Narrativas sobre a Balaiada
A Balaiada foi reprimida pelo governo e pela memória. A forma como essa história foi contada sofreu várias tentativas de manipulação política conservadora. Para muitas narrativas sobre a revolta, a luta dos Bem-te-vis foi condenada como uma luta criminosa, motivada pela violência e pilhagem, ou ainda, como uma página da história do Maranhão que deveria ser esquecida e renegada. Ao invés de compreender a luta por cidadania, as narrativas oficiais que circularam até meados do século XX exaltavam os agentes da repressão, considerados “pacificadores”, como o militar Luís Alves de Lima, o futuro duque de Caxias.
O primeiro autor a lançar impressões sobre a Balaiada foi o escritor Domingos José Gonçalves de Magalhães, secretário do presidente da Província do Maranhão, o militar Luís Alves de Lima e Silva.

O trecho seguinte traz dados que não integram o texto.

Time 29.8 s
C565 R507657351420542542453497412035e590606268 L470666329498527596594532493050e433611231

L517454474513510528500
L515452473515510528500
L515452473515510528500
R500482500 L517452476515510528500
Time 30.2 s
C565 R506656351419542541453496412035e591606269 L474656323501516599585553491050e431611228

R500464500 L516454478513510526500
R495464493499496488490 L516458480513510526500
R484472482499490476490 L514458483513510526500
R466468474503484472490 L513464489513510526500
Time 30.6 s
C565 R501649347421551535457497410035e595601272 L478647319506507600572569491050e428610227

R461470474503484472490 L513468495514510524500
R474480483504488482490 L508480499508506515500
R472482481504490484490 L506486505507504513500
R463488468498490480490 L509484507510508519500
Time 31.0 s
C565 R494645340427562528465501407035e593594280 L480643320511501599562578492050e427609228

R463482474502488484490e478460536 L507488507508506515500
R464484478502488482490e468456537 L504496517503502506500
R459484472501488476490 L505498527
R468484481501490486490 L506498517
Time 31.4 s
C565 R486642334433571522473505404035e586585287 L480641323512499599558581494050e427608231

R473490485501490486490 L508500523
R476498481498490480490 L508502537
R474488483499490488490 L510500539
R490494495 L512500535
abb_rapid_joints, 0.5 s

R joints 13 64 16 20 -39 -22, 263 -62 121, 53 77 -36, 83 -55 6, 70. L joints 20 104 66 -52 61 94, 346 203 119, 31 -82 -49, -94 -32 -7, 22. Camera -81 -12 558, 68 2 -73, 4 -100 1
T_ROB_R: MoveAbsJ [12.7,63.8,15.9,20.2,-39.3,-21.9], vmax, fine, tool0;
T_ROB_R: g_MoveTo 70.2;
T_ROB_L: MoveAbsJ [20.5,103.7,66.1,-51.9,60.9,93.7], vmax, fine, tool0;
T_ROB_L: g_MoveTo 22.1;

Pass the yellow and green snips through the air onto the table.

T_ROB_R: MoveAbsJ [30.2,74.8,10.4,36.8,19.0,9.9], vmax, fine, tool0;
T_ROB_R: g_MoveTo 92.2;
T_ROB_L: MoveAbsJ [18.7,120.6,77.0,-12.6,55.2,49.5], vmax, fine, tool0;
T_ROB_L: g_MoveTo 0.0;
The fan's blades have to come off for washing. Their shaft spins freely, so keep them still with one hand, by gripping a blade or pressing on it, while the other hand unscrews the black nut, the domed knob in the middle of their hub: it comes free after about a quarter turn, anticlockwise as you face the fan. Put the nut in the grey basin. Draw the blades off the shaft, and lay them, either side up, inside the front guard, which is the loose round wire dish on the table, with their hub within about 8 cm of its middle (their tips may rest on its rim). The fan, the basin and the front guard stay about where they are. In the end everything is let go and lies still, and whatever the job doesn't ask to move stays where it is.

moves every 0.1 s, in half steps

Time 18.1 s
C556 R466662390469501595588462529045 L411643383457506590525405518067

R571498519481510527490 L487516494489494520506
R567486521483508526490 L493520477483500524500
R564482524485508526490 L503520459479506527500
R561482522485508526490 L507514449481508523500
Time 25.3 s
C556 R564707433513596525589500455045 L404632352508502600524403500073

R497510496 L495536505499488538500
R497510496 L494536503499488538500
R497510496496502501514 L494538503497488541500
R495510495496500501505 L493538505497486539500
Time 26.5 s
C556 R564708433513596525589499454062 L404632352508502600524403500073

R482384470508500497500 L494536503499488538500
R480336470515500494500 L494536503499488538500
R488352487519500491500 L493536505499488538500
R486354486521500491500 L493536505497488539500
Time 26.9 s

Magalhães publicou um artigo sobre a Balaiada em 1848, na Revista do Instituto Histórico e Geográfico Brasileiro. A obra se intitula a Memória histórica e documentada da Revolução da Província do Maranhão desde 1839 até 1840. Nela, o autor conta a história da Balaiada pelo lado do “vencedor” e foi tomada como uma “verdade histórica”, já que o autor foi contemporâneo ao movimento e sua narrativa se apresenta como um “testemunho dos acontecimentos”. Suas impressões sobre essa revolta são de reprovação aos rebeldes e de acusação dos políticos liberais, vistos como os responsáveis pela disseminação das ideias que incentivaram os populares a pegarem em armas.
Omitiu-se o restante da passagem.